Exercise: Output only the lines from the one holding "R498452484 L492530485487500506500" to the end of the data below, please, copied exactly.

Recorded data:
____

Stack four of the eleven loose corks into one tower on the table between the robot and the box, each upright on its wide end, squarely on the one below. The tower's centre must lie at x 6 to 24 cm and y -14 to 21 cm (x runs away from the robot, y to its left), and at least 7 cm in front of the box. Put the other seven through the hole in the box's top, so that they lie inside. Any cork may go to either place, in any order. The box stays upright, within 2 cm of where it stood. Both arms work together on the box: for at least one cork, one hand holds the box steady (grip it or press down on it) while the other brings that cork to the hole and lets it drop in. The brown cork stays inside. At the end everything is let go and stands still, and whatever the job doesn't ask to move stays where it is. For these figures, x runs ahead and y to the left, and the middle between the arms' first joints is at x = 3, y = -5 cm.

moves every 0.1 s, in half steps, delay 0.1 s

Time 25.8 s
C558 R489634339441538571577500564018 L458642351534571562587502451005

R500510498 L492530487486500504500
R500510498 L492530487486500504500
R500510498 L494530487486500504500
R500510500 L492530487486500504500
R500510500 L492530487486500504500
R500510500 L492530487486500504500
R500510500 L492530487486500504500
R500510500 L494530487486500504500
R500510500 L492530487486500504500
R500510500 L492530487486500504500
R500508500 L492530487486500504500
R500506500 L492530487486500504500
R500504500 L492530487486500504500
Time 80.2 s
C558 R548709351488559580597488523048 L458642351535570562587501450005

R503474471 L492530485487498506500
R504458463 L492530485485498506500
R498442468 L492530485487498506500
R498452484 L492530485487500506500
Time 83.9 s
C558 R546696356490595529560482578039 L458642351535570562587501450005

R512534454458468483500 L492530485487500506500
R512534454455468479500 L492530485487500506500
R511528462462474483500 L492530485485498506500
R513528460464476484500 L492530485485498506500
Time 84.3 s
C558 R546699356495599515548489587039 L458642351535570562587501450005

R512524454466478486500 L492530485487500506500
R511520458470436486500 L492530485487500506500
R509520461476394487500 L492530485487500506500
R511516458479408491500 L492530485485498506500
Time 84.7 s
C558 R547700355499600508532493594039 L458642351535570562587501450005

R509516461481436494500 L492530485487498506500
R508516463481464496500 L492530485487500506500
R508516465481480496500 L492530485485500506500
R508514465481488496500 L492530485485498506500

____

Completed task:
R498452484 L492530485487500506500
Time 83.9 s
C558 R546696356490595529560482578039 L458642351535570562587501450005

R512534454458468483500 L492530485487500506500
R512534454455468479500 L492530485487500506500
R511528462462474483500 L492530485485498506500
R513528460464476484500 L492530485485498506500
Time 84.3 s
C558 R546699356495599515548489587039 L458642351535570562587501450005

R512524454466478486500 L492530485487500506500
R511520458470436486500 L492530485487500506500
R509520461476394487500 L492530485487500506500
R511516458479408491500 L492530485485498506500
Time 84.7 s
C558 R547700355499600508532493594039 L458642351535570562587501450005

R509516461481436494500 L492530485487498506500
R508516463481464496500 L492530485487500506500
R508516465481480496500 L492530485485500506500
R508514465481488496500 L492530485485498506500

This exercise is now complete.